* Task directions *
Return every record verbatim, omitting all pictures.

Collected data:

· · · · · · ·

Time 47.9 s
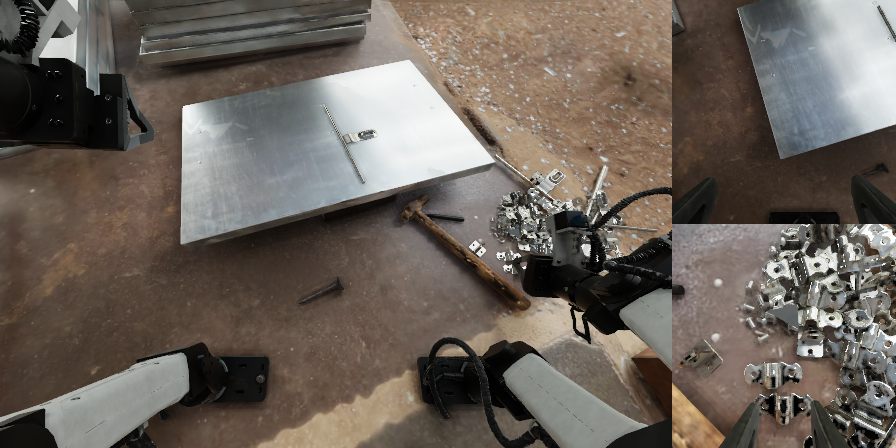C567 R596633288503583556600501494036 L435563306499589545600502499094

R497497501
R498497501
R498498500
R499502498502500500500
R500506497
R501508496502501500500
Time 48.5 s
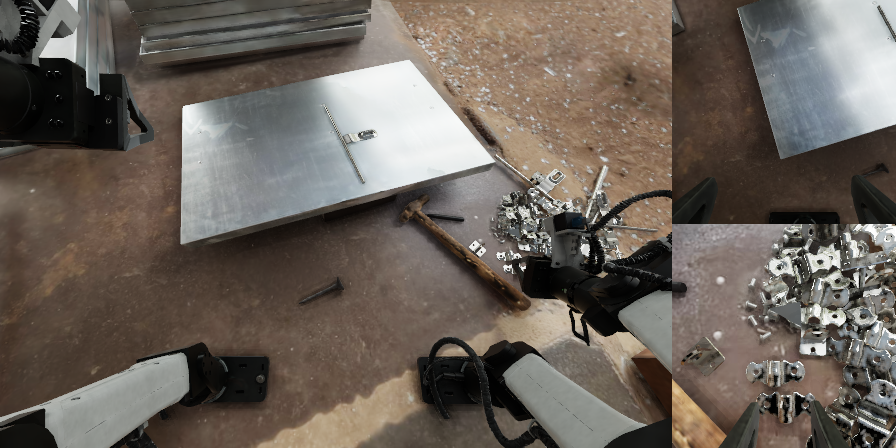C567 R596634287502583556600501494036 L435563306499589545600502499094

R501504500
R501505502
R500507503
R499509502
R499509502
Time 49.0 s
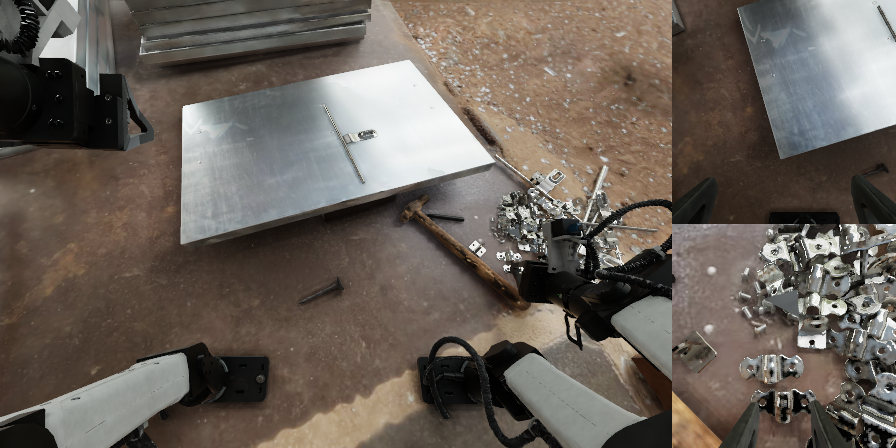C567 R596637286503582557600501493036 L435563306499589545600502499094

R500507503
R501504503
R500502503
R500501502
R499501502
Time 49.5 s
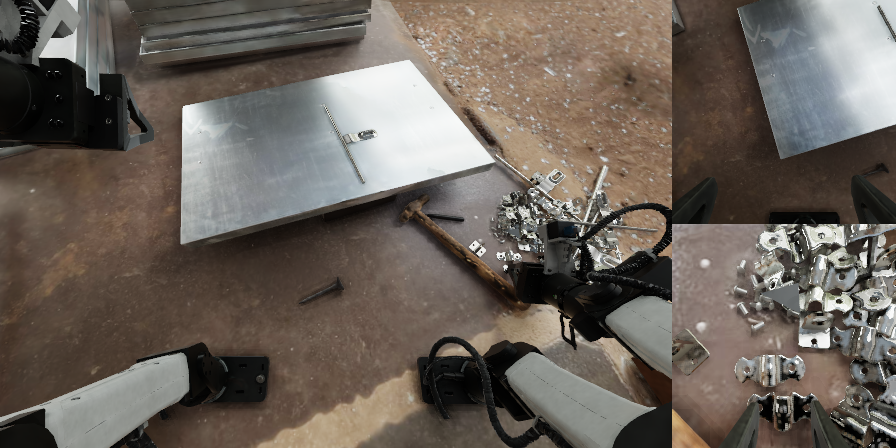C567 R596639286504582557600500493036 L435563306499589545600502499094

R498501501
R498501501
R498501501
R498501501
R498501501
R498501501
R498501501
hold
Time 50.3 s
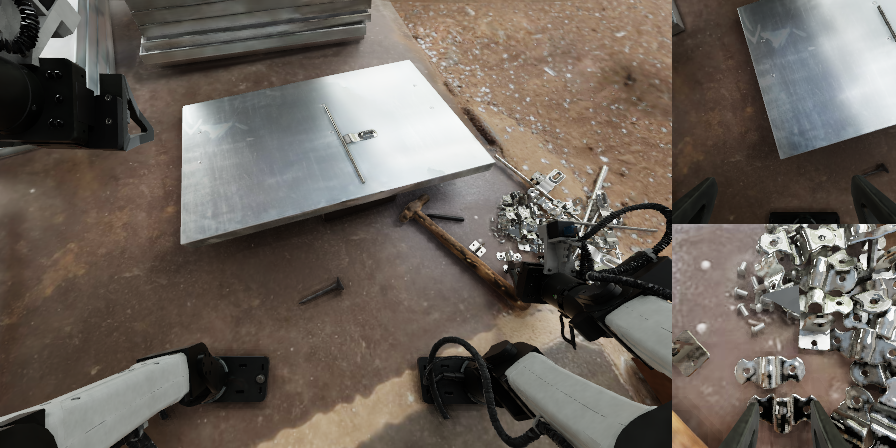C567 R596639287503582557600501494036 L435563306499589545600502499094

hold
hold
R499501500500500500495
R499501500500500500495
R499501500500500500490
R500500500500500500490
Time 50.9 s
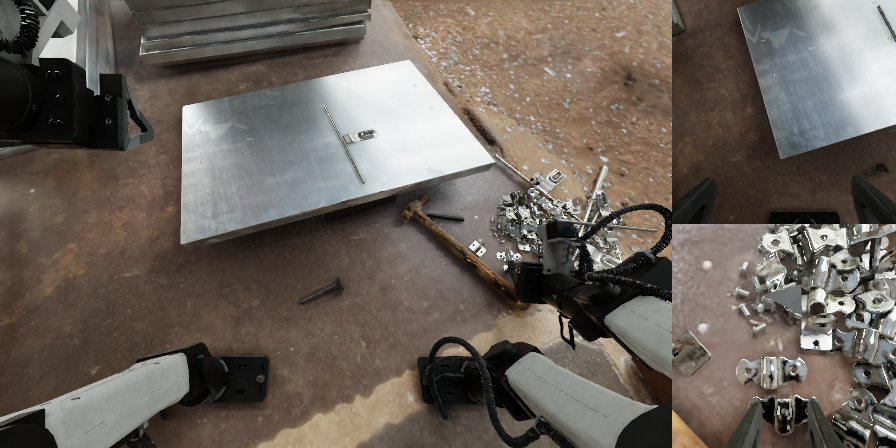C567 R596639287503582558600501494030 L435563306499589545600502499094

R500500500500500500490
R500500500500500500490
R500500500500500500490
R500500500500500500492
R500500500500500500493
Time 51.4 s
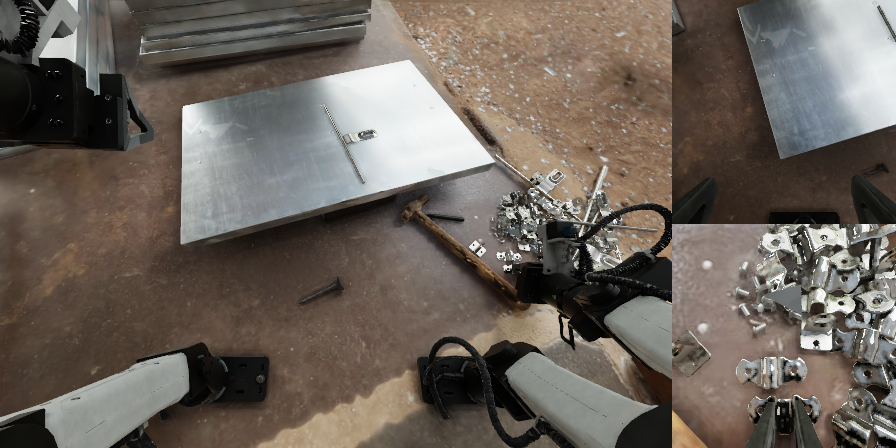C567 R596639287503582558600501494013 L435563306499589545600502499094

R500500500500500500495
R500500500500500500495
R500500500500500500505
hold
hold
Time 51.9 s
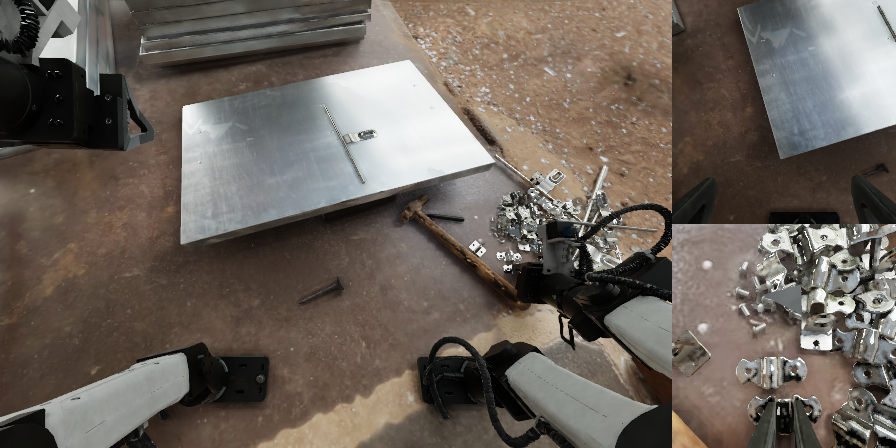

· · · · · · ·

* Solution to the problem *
Time 47.9 s
C567 R596633288503583556600501494036 L435563306499589545600502499094

R497497501
R498497501
R498498500
R499502498502500500500
R500506497
R501508496502501500500
Time 48.5 s
C567 R596634287502583556600501494036 L435563306499589545600502499094

R501504500
R501505502
R500507503
R499509502
R499509502
Time 49.0 s
C567 R596637286503582557600501493036 L435563306499589545600502499094

R500507503
R501504503
R500502503
R500501502
R499501502
Time 49.5 s
C567 R596639286504582557600500493036 L435563306499589545600502499094

R498501501
R498501501
R498501501
R498501501
R498501501
R498501501
R498501501
hold
Time 50.3 s
C567 R596639287503582557600501494036 L435563306499589545600502499094

hold
hold
R499501500500500500495
R499501500500500500495
R499501500500500500490
R500500500500500500490
Time 50.9 s
C567 R596639287503582558600501494030 L435563306499589545600502499094

R500500500500500500490
R500500500500500500490
R500500500500500500490
R500500500500500500492
R500500500500500500493
Time 51.4 s
C567 R596639287503582558600501494013 L435563306499589545600502499094

R500500500500500500495
R500500500500500500495
R500500500500500500505
hold
hold
Time 51.9 s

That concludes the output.